Tomas thought for a moment. “It may be. The Templars are under contract as is the lord of Runkel.”
Alwin thought carefully. “Tomas, go ahead of us and see. Do you know which door?”
“It’d be down a small corridor that turns to the right, just ahead of us. Then it would be the last door on the left.” With that, the lad crept forward.
The other four waited nervously. They feared Perpetua might awaken and begin calling for help. If he did, they’d be found out. “Might he?” whispered Friederich.
“I don’t think so, lad,” answered Alwin. He hoped he was right.
It seemed a lifetime before Tomas came padding back in the darkness. In a low voice he said, “We’ve one guard fast asleep. But he’s a few doors down from the prior’s.”
Alwin thought quickly. He pulled his sword quietly from its sheath. “If he stirs, I’ll need to finish him. I pray God keeps him in his dreams. Now, Friederich, when you get to the door, you’ll need to go through many keys quietly. When you find the right one, open the door, and Helmut will follow you in. Arnold says the Jew vowed he saw the parchment put in a wooden box atop his desk.”
Helmut was perspiring and his mouth was dry. “We’ve no certainty that the key to the office is even on our ring.”
The group was quiet. It was logical that it would be there, but it was also possible that the prior would have his own key. No one had given that little detail a thought!
Alwin muttered under his breath, “I should have plied the key keeper!”
“Well, you didn’t,” said Tomas. “But here we are. I say let’s go with what we have.”
Helmut was trembling. “But why wouldn’t he have locked it in the strongbox?”
Alwin shook his head. “I doubt the prior has his own.”
The five squatted quietly, and then Friederich whispered, “Well, we’re here. Let’s be on with it.”
They clasped hands. “For Wil and Heinrich, then,” whispered Alwin. “Let us go with God.”
Otto was placed as a watchman where the group had paused. His duty was to keep an eye on that side of the cloister. Tomas was sent forward, beyond the turn and deeper along the corridor serving the offices. Alwin followed Helmut and Friederich to the corner, where they turned right. He would fix his eye on the sleeping guard whom the two lads sneaked past.
The rain began to fall harder, suddenly in great sheets. Alwin prayed that no thunder would follow. “Keep sleeping, my friend. Keep sleeping.”
Friederich was only seven, but he knew what grave consequences both he and his comrades would face if they were discovered. With steely determination, the little lad ran his fingers over the shape of his ring of keys. Some were long, some fat; some had a wide end, some narrow. He ran his forefinger over the keyhole of the prior’s door and closed his eyes, imagining its shape. Then, swiftly sorting through the keys once more, he picked one. The lad took a deep breath and lifted it to the hole. He slid it in ever so silently and gave it a twist.
Nothing moved.
Undaunted, the boy tried again, and then again. Suddenly near tears, he closed his eyes and let his fingers run over the whole of the ring once more.
“Hurry!” whispered Helmut. “Please!”
Friederich’s eyes stayed closed. He drew a slow breath through his nostrils and felt for the one key that might save them all, the single iron tool that would open the doors of hope. His fingers held fast on one. He could not move them past it. With a smile, he knew. The lad took the squat, short-shafted key and lifted it to the door. He slid it quietly, but confidently, forward.
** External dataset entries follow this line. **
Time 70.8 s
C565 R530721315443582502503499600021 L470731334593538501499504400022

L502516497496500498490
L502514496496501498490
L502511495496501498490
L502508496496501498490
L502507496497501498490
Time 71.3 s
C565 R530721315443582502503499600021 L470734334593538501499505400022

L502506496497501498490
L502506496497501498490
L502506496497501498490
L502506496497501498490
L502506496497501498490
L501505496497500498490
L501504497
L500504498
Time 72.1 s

He turned it in its hole.
Click, snap, creak. The door opened!
“Oh, thank You, Jesus!” squeaked Helmut. The two shuffled quickly into the room. It was black as pitch, and the boys strained to see. “The desk should be by the window, Helmut,” whispered Friederich.
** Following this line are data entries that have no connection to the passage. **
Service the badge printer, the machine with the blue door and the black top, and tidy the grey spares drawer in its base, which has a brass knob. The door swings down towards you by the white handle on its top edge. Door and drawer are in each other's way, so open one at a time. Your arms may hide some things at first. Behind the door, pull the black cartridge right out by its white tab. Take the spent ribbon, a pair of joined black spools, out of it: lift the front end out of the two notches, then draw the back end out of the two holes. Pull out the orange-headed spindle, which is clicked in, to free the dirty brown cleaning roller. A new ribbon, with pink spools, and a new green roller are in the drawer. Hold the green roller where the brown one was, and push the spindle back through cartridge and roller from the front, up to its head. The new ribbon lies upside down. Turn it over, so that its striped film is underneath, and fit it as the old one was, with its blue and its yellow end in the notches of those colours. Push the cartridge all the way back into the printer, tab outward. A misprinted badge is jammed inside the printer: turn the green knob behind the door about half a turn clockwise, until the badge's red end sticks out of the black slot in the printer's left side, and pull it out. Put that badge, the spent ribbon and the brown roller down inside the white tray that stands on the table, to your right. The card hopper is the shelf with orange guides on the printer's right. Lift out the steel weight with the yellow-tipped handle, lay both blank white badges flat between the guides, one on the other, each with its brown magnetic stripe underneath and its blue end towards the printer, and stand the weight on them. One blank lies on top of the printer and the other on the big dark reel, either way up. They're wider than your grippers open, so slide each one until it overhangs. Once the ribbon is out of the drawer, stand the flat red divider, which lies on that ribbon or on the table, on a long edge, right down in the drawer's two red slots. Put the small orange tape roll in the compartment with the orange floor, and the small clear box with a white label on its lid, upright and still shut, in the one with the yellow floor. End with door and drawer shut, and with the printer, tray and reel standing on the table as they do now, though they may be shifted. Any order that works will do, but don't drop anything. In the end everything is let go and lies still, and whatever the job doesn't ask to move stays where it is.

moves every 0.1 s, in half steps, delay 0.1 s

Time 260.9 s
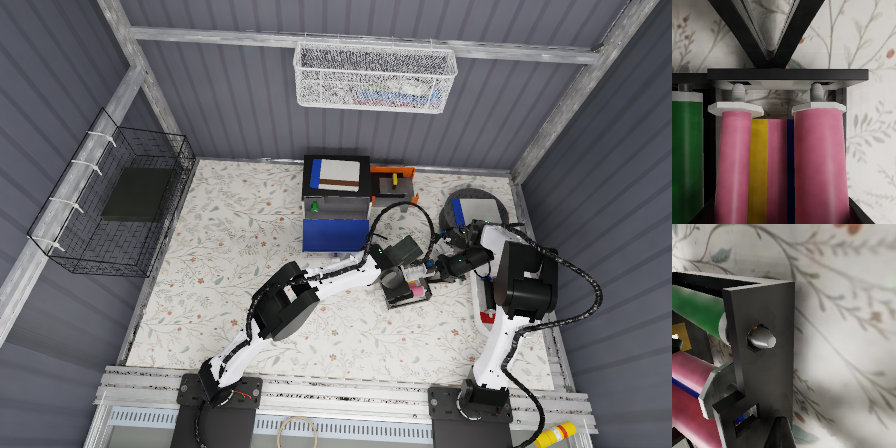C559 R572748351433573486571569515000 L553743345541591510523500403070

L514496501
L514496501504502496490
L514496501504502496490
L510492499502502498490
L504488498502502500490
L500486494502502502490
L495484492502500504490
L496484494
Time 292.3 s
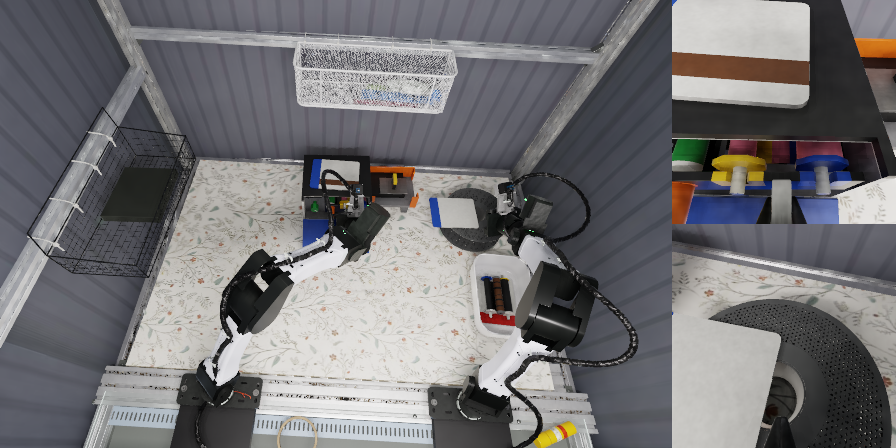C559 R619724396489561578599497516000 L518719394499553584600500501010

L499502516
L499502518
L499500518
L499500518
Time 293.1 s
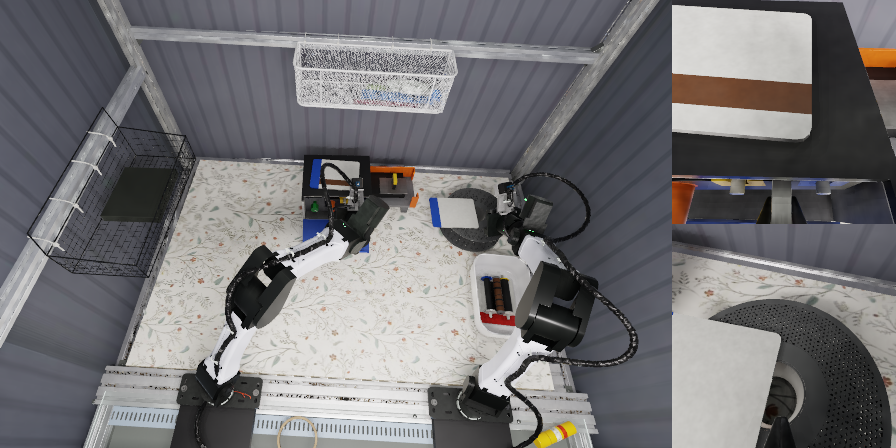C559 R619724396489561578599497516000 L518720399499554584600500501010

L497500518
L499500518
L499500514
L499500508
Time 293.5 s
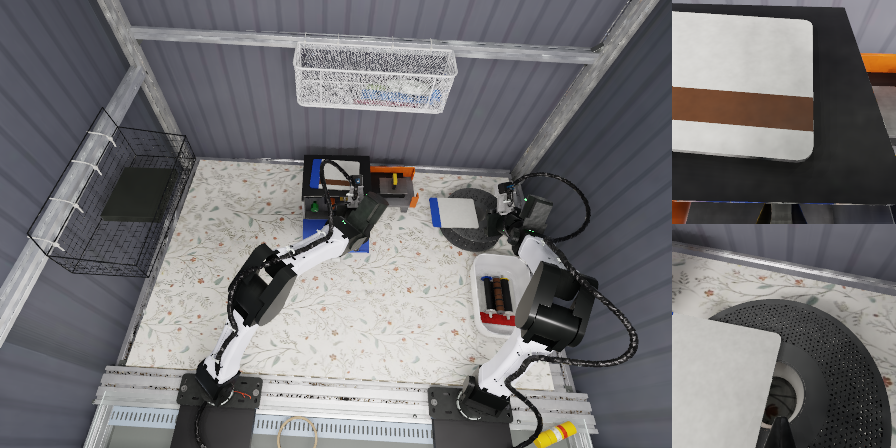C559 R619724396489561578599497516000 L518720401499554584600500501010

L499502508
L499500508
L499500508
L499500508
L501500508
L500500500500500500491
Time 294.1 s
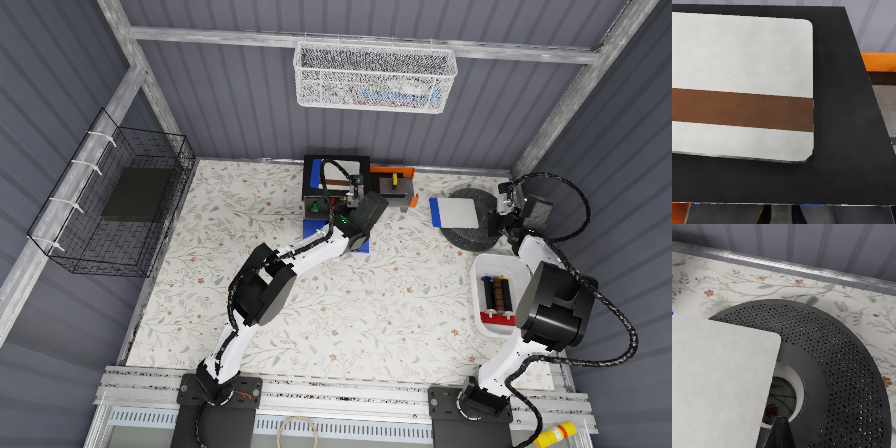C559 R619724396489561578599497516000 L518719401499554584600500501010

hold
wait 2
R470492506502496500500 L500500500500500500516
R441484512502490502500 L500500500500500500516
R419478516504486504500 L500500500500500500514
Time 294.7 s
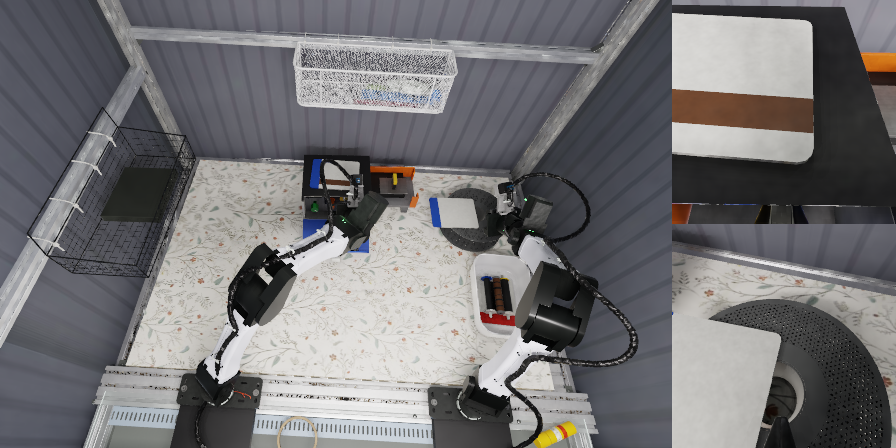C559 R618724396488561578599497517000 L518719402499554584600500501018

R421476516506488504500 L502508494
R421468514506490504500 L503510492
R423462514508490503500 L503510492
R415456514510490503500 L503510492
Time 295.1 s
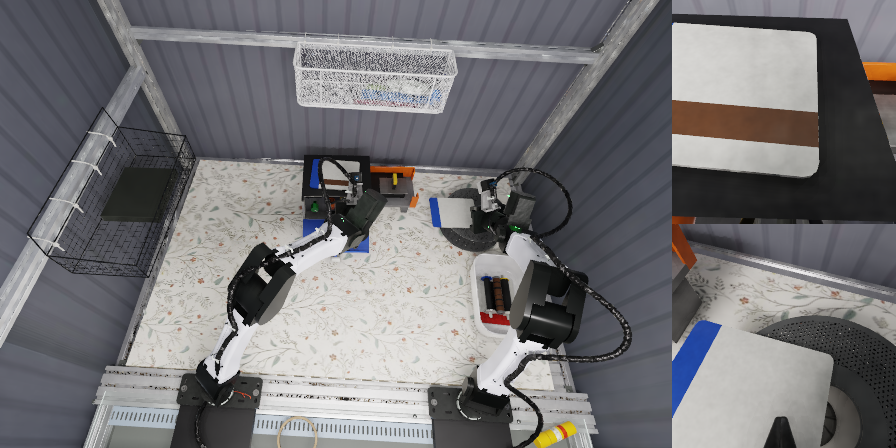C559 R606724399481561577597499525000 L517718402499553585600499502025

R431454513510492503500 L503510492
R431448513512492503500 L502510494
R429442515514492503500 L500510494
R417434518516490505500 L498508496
The trembling boy inched his way forward with arms outstretched. His knee bumped an unseen stool, which scraped loudly across the stone floor. The boys froze.
In the corridor, Alwin nearly cried out at the sound. It was muffled by the rain, but to his peaked senses, it sounded like the crash of a cymbal! The guard shifted slightly on his seat, and Alwin prepared to pounce. His hands gripped his sword tightly, and he gritted his teeth.
“Go around,” urged Friederich quietly.
Helmut moved to one side, then inched forward again. His hands guided him along a table, then past the high back of a chair. Nothing.
“Move farther down the room,” urged Friederich.
Helmut crept forward. He felt his heart pounding within his chest, and his breath was short and rapid. A flash of distant lightning lit the room suddenly, and the lad saw the desk just before him. He reached forward. His fingers ran along the well-worn wood of the top, past an inkwell and its quill, past a few dry leafs of parchment and an unseen Book of Hours. They lingered for a moment on the lead seal of a large letter. Had he known, he would have been surprised to be touching a document sealed by the pope.